Accessibility: Friendly Fonts

Scalable Fonts in Internet Explorer

The Problem: Internet Explorer and Pixel Sized Fonts

IE/Win's View > Text Size menu

Internet Explorer for Windows has a nifty little accesibility feature: The View > Text Size menu (also available via Ctrl + Mousewheel) lets the user scale the on-screen text according to their preference.

At least thats what its supposed to do. Unfortunately it doesn't work if the web designer has set their font size in pixels. Look, i'll prove it. Change the setting in View > Text Size and watch the paragraph below:

This paragraph's font size is set in pixels, so unlike the rest of the site, it won't scale up and down in IE/Windows.

This isn't true of IE's major competitors - including Mozilla (and its relations, including FireFox, Galeon and Netscape) and Opera, which allow the user to scale the text regardless of how the designer set the font size.

So what? I designed it for text that big!

Its all about the accessibility baby! Lets look at your target audience. Does it include people with sight problems? People who might want to scale the text up or down to make it more readable?

Done right, scalable text needn't break your design. Web design isn't a pixel perfect science - your site will always look slightly different from one browser to the next. Internet Explorer is a great example - the Windows and MacOS versions have entirely different rendering engines. So you need to be fairly flexible to cater for everybody.

Right, I'm sold. How is it done then?

Easy. Simply set your font sizes using a scalable unit. There are many ways of doing this, (percent, ems, points, keywords...) but they don't all work.
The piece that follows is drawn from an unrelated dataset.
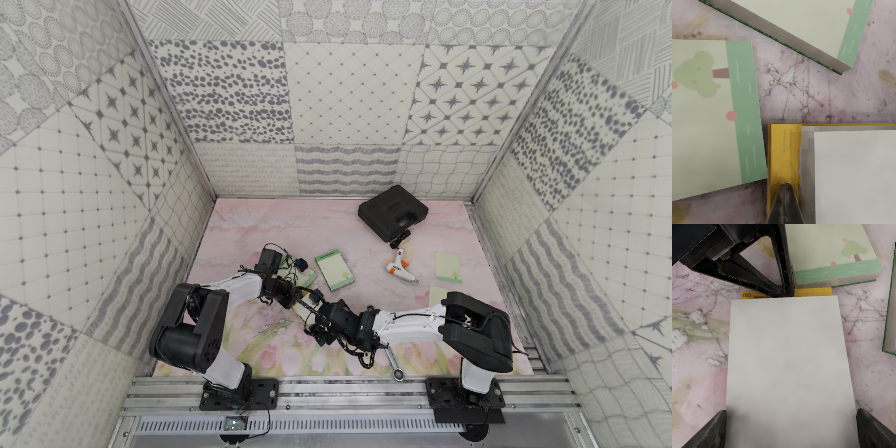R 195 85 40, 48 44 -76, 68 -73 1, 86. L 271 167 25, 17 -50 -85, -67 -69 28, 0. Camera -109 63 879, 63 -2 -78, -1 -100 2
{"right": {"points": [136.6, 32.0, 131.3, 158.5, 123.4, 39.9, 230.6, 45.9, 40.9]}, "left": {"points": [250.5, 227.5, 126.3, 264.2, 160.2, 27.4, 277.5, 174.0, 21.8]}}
Why? I don't want to go into the ins and outs of it all, but it seems that older versions of Internet Explorer and Opera show scalable fonts at different sizes to every other browser in the known universe. If you want to know more, Owen Briggs has done a lot of research into it.

However, there is a way that works. Set the font size to 100% in the body, and then use em's from there in in. For example, on this very site, I use the following code in my CSS file:

body {
  font-size: 100%;
}

#mainbody {
  font-size: 0.8em;
}

As long as you don't go below 0.8em at any point all should be fine. If you go below that magic number, you'll find that text becomes completely unreadable should you set Internet Explorer's View > Text Size option to Smallest.

Of course this is just the first step…

Once you've got the hang of this, you might want to start taking things to the next level. Font sizes aren't the only thing that can be set in ems. There's borders, margins, padding, width, height…

In fact just about anything in your CSS that can be set in pixels can be set in ems, and anything that you set will scale up and down with the text when you alter the setting in View > Text Size. You can make even your whole site scale if you so wish.

Right, now get out there and have fun em-ing up your websites!